The fluoroquinolone antibacterials have established a firm position in the management of moderate to severe infections, caused by a range of—mostly Gram-negative—pathogens in most of the major organ systems. In some areas (e.g., pyelonephritis, gonorrhoea, enteric fevers, oral management of osteomyelitis, and P. aeruginosa infections), they have become drugs of choice, often replacing parenteral therapy with cephalosporins and aminoglycosides. However, bacterial resistance has appeared not only in predictable species (e.g., staphylo-cocci and P. aeruginosa) but also among organisms (e.g., E. coli) initially thought unlikely to be thus compromised [25,28-32].

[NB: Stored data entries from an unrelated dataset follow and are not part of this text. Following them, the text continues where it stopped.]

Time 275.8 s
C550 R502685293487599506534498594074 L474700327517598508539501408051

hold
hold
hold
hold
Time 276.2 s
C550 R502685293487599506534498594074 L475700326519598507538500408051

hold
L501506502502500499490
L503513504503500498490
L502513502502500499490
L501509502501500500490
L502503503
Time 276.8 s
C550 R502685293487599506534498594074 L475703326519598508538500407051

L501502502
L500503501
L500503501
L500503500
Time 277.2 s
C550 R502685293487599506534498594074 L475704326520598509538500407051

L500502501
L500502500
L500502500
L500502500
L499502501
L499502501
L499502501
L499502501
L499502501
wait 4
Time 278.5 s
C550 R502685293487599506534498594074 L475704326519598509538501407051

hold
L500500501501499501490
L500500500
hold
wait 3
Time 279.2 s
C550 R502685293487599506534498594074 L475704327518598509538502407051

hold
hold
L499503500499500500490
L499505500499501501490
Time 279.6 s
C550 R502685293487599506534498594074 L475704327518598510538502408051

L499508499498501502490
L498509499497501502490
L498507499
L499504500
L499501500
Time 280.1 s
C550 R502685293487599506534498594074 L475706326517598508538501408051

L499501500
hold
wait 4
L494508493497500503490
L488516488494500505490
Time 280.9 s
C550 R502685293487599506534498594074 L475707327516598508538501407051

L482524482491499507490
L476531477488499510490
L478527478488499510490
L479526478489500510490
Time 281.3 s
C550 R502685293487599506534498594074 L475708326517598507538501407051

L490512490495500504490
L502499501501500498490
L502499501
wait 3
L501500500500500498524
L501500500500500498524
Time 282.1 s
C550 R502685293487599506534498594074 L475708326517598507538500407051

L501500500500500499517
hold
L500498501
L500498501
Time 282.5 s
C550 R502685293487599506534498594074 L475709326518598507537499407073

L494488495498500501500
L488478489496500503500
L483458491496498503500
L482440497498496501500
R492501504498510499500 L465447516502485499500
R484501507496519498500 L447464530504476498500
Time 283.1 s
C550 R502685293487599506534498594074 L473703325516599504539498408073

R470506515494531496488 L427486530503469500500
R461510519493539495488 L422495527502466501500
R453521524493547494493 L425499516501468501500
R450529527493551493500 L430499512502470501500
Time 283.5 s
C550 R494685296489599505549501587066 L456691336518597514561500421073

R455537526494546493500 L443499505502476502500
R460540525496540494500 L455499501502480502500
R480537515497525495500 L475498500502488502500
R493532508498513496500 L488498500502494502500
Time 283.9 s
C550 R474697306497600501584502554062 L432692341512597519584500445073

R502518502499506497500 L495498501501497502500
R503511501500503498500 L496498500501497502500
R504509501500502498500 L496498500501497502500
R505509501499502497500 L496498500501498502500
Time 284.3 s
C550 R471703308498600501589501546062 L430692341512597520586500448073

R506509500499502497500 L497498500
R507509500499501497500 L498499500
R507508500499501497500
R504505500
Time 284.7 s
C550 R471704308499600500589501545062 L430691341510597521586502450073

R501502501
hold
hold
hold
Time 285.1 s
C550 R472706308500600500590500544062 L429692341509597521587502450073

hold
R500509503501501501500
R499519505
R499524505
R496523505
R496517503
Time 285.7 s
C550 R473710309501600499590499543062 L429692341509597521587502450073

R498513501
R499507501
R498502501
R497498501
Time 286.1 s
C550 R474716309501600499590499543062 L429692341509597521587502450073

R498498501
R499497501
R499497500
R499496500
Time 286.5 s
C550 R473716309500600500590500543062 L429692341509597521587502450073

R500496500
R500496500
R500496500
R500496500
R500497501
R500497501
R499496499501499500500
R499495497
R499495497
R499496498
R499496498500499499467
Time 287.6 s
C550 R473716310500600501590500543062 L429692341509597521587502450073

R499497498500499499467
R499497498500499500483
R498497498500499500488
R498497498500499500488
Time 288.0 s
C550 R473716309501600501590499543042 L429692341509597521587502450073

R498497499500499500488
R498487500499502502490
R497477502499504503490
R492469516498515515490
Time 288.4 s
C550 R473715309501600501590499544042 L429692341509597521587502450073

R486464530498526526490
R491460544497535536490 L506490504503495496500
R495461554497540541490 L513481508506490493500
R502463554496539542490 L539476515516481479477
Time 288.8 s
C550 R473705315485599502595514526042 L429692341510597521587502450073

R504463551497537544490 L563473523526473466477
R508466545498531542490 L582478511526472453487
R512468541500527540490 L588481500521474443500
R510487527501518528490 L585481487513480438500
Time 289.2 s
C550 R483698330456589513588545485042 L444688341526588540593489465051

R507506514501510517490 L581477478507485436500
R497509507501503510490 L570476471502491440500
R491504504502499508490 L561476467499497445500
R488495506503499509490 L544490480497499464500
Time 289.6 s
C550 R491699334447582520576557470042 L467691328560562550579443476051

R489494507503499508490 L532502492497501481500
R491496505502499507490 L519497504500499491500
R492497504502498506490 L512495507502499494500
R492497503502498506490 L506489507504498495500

Original fluoroquinolones were perceived to be relatively inactive against Gram-positive bacteria, and clinical failures, although in a minority, supported this view. The newer agents—including the 8-methoxyquinolones moxifloxacin and gatifloxacin, together with gemifloxacin—have greatly enhanced anti-pneu-mococcal potency while retaining potency similar to ciprofloxacin against the enterobacteria. Their place in RTI therapy, at a time when burgeoning multiresistance among both pneumococci and H. influenzae increasingly compromises therapy [117], appears ensured. However, quinolone resistance is now being reported and has clear implications for widespread use of the class, notably in sick elderly patients [118]. Considerations of potential cardiac adverse effects in this group [107], however rare, may also influence prescribing.

Other new indications may include extensions to the limited range of pediatric applications, for example, bacterial meningitis, pneumococcal and atypical pneumonias, and suppurative otitis media. These agents also exhibit potency against anaerobes and may, as did trovafloxacin [73], find a major place in intraabdominal and pelvic infection, as monotherapy replacements for cumbersome combinations.

However, the safety of the newest drugs, while established in large prelicensing studies [99-101], is only now being confirmed in uncontrolled populations. The temafloxacin debacle, the abrupt demise of trovafloxacin, and the later withdrawal of grepafloxacin convincingly argue the case for some form of statutory postmarketing surveillance. The newer agents will undoubtedly be used extensively by primary care physicians worldwide, not always appropriately [119]. The effect of the exposure of populations, perhaps including children, to such potent agents, may have at-present-unanticipated ramifications for the epidemiology and etiology of disease. It is hoped that these effects will be positive.